Fr Mark Schultz

Dear Friend,

Happy Hallowmas Day! Today’s the Feast of All Saints when we celebrate the beauty and diversity of the members of Christ’s body, the great cloud of witnesses of the Church Triumphant that ever surrounds us in the communion of God’s great Love and that live and reign with him in the Deathless Kingdom of Love that even now is coming into the world.

Our reading from Hebrews this morning gives a rather impressive (and daunting!) list of some of the miraculous and valorous things the holy ones and heroes of the Hebrew Testament accomplished or endured by grace, and the church is flooded with stories of other holy ones who, by grace, fought or resisted dragons (both cultural and personal), performed miracles, and/or endured much.

But I think we misunderstand the glory of the saints, the glory and the beauty of holiness, if we understand it chiefly in terms of miraculous or exceptional acts of high renown. The glory of the heavenly hosts is not to be found in a list of great deeds, but in a life in which grace is embodied, a life shaped by and for love, a life in which love is clearly visible, a life that is love. In fact, it’s Love that has worked all the worthy accomplishments of the saints.
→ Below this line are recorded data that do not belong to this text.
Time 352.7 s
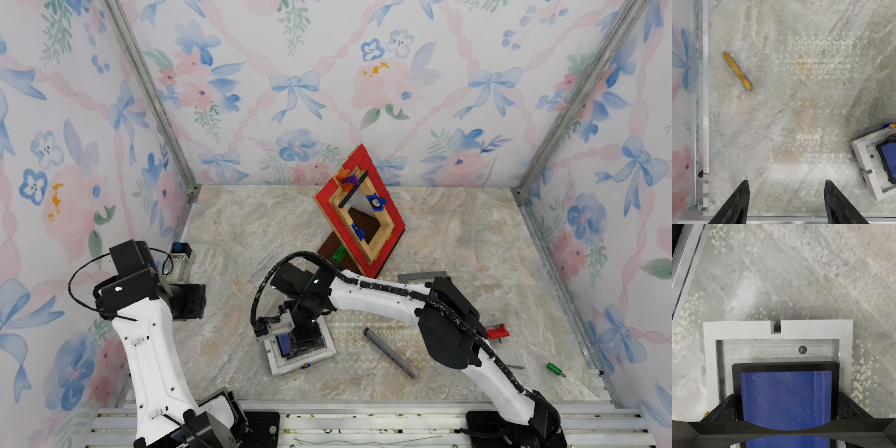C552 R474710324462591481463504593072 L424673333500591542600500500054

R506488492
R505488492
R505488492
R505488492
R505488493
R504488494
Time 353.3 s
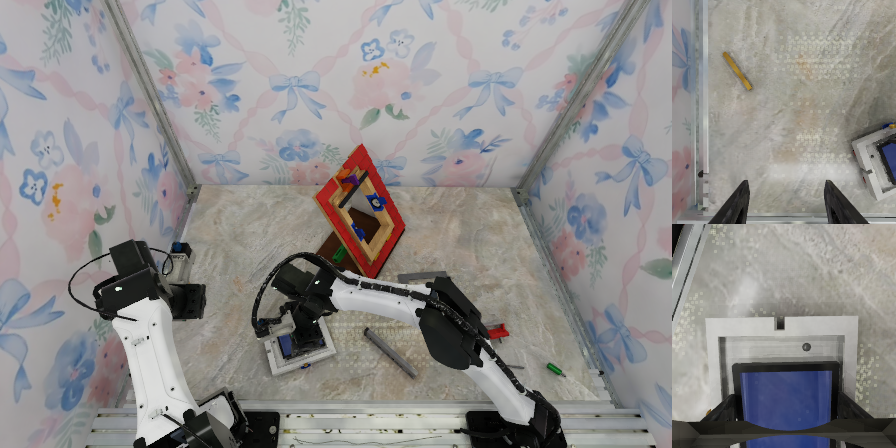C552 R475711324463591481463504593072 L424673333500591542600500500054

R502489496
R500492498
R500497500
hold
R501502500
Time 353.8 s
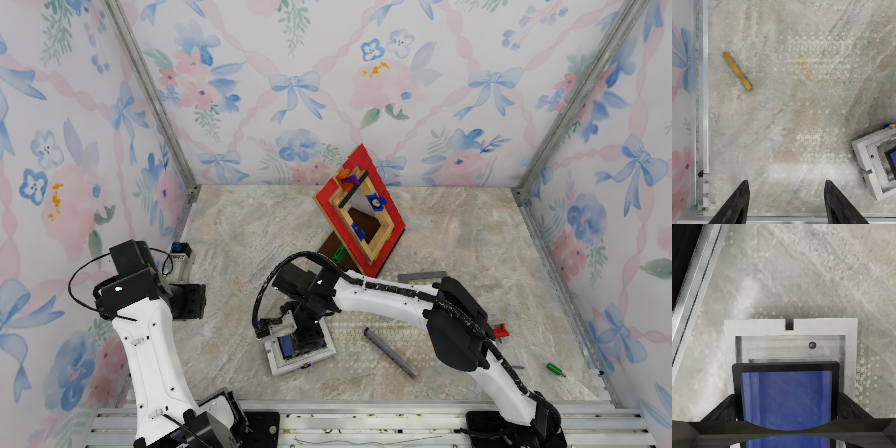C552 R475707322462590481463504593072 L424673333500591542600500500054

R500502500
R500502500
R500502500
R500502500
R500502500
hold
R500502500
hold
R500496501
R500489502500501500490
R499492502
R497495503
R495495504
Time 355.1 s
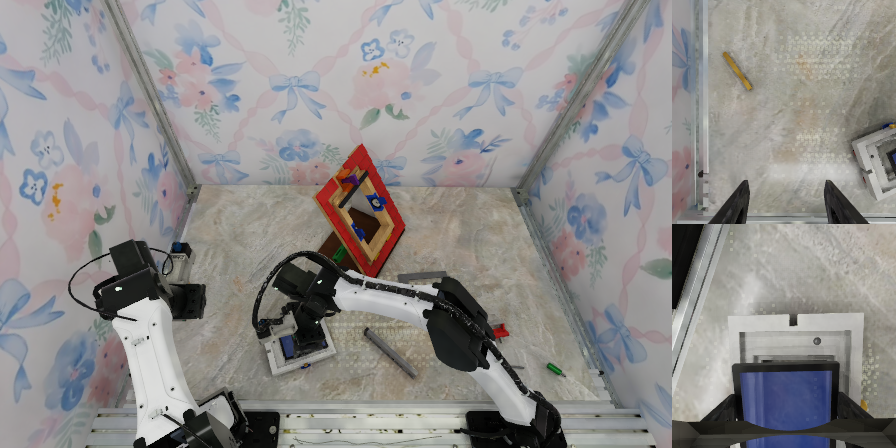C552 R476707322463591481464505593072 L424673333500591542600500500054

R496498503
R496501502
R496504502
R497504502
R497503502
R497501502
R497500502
It’s Love that is the saints’ crown and Love that is their glory.

And who can limit the scope and action of Love’s work? Surely if it’s in great deeds it’s also in the small. Indeed: the Love that moved Saint Nicholas to calm a storm (while bi-locating!) is the same Love that weeps with those who mourn in the tears of Saint Catherine of Sienna; the Love that engraved in gold the monogram of Christ onto the heart of Saint Ignatius is the Love that washed the dishes of a convent in the hands of Saint Therese of Lisieux; the Love that moved Saint Francis to preach to the doves is the same Love that moved Anglican Bishop Hugh Latimer to comfort his friend, Bishop Nicholas Ridley, as they approached the stakes on which they’d be burned (“Be of good cheer, Master Ridley,” he said, “…we shall this day light such a candle in England as I hope, by God’s grace, shall never be put out!”); the Love that inspired the visions of Saint Hildegard of Bingen and Saint Julian of Norwich is that same Love by which a parent tucks a sleepy child into bed.

Speaking of Mother Julian, she had a wonderful way of holding this reality of God’s love when she spoke of “the full gracious and homely” divinity of God. For her, God had courtly grace and royal majesty…but was close, familiar, too, the Divine Love fully at home everywhere and with everyone. And the saints share in that homeliness, becoming by Love’s indwelling living beacons of God’s own at-homeness with the people God loves…which is to say: everyone.

The glory of the saints, the glory of Love, is also your glory. You may not work a miracle today, but you can whisper a word of encouragement to someone who needs it now or may need it a week or a year from now. You can mourn with those who mourn. You can stand with those who stand for justice and peace. And you can know, when you do any of these things or anything else that Love may bid you do, Love is standing with you and in you, the grace of God is empowering you, and the communion of saints is surrounding you!